His words made something click within me.

It all makes sense now.

In two quick strides, I've planted myself right in front of him.

Reaching up with both my shaking hands, I tilt his chin down to force him to stare at me.

I'm finally able to put all my feelings for him into words.

"I love you, Bryce. So much. So, freaking much. I felt terrible when you moved away as I thought that I lost all my chances with you. I spent so many nights crying in bed over the loss of you, and that's just one example of how badly I need to be with you. I'm happiest when I'm around you, and I can't just let that go," I whimper, and the sudden light in Bryce's eyes leaves me weak in the knees.

He tugs me by the waist, pulling me tight to his chest.

Here we stand, in the freezing cold, arms wrapped around each other as we sob like complete and utter idiots.

"I'm so sorry for everything. I just can't believe that you could ever love someone as fucked up as me," Bryce says quietly, still holding me as he gently strokes my hair.

"It's kind of hard to not love you, Bryce. My heart belongs to you," I tell him.

He pulls away from me a fraction.

Only enough so that he can strain down, planting a feather-light kiss to my lips.

"I love you," he says, as if to test how the words feel rolling off of his tongue.

He's now beaming down at me, looking happier than I've ever seen him.

"I love you too," I respond, grinning back towards him.

It took me thirteen years to realize, but I know now that Bryce Bradshaw is certainly the love of my life.

"So now that we're on the same page once again, do you think that we could go back to . . . speaking to each other? I've missed you like hell," Bryce chuckles, holding my face between my hands.

I laugh too, nodding as I say, "Yes, of course. I'd really like that."

He beams down at me, bending down to kiss me on the top of my head.

"I don't suppose you want to go back in there right now, do you? We can go get something to eat instead, or I can drive you home," Bryce offers.

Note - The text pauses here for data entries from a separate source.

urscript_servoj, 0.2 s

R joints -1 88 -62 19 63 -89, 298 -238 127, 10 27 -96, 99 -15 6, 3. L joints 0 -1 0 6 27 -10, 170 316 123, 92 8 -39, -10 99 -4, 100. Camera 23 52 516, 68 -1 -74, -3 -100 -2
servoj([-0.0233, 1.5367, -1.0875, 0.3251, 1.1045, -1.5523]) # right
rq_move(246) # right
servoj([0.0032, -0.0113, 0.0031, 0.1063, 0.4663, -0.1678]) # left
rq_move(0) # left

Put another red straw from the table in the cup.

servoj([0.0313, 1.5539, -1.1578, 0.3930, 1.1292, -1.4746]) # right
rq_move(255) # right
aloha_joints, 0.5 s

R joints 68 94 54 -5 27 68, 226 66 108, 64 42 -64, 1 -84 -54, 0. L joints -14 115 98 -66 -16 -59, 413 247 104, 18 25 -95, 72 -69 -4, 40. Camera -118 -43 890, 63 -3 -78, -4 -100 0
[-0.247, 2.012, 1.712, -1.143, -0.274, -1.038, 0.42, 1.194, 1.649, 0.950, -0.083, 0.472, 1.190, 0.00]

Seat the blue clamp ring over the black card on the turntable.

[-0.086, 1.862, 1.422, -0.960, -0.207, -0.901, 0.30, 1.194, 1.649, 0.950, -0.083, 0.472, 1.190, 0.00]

It's sweet of him, but not exactly what I was thinking.

I bite down on the inside of my cheek, nervous to tell him what I'm feeling right now.

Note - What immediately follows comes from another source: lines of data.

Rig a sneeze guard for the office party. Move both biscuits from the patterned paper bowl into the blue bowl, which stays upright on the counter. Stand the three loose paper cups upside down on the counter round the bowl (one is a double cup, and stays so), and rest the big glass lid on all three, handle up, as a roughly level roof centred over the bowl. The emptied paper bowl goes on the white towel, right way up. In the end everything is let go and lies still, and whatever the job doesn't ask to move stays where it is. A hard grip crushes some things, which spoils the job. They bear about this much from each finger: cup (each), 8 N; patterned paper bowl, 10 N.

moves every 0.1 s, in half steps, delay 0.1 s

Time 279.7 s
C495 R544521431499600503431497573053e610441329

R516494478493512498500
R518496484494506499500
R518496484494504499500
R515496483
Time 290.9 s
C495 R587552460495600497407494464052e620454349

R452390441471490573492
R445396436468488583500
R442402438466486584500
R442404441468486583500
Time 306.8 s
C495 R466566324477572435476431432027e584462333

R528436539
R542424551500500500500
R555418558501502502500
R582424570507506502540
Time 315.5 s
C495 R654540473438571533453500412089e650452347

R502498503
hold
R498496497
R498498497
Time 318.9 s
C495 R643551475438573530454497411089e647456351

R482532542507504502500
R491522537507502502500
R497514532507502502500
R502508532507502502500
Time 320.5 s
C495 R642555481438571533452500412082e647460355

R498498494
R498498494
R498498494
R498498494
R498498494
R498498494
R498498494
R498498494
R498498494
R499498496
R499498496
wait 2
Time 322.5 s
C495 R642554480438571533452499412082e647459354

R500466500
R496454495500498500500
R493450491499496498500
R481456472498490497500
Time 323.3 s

He's still staring at me though, his grip firm on my waist as he awaits my answer.

"Um . . ." I start, then unable to finish my though.

He's going to think I'm insane.

"What is it, baby girl? You can tell me what's on your mind. I won't judge," Bryce tells me, not at all in a mocking sort of way.

Baby girl.

"I want you," I blurt out, and Bryce's eyes go wide.

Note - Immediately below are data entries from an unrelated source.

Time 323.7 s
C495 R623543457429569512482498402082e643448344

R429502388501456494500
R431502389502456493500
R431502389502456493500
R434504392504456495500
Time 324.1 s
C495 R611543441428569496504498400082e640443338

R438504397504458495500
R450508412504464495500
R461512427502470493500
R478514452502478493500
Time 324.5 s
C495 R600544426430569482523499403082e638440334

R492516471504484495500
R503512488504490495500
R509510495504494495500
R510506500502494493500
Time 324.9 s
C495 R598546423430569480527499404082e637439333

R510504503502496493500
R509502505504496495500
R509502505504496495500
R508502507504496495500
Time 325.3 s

"But I thought you wanted to wait until college?" Bryce asks me, using one of his hands to brush all my hair out of my face.

He tucks it behind my ears, before tilting my jaw up to look into my eyes.

He has a sincere look of concern on his face, and it makes me literally swoon.

I really don't want to talk about college right now. None of that matters right in this moment.

I'm here in Bryce's arms, the man I love with my whole heart, and I want my first time to be with him.

I can't imagine feeling this way about anyone else, not ever.

"I was waiting for the person I love. As we now both know, I think that I've found him," I tell Bryce, and that's all the convincing he needs before he scoops me up into his arms.

I giggle, wrapping my legs tight around his waist.

He holds me by the hips as he carries me back towards the direction of the parking lot, saying, "You must be freezing, huh? Not to mention that you look sexy as hell in this dress, but I think that I'd much prefer it on my bedroom floor."

I swear that those words literally caused my whole body to tense.

I'm speechless now, not quite sure how to respond to a comment like that.

Thankfully, Bryce continues to speak, asking, "How did you get here? Charlie drove you?"

I nod at him, and he then directs me to, "Text him and tell him that you won't need that drive anymore. I'll keep you busy all night."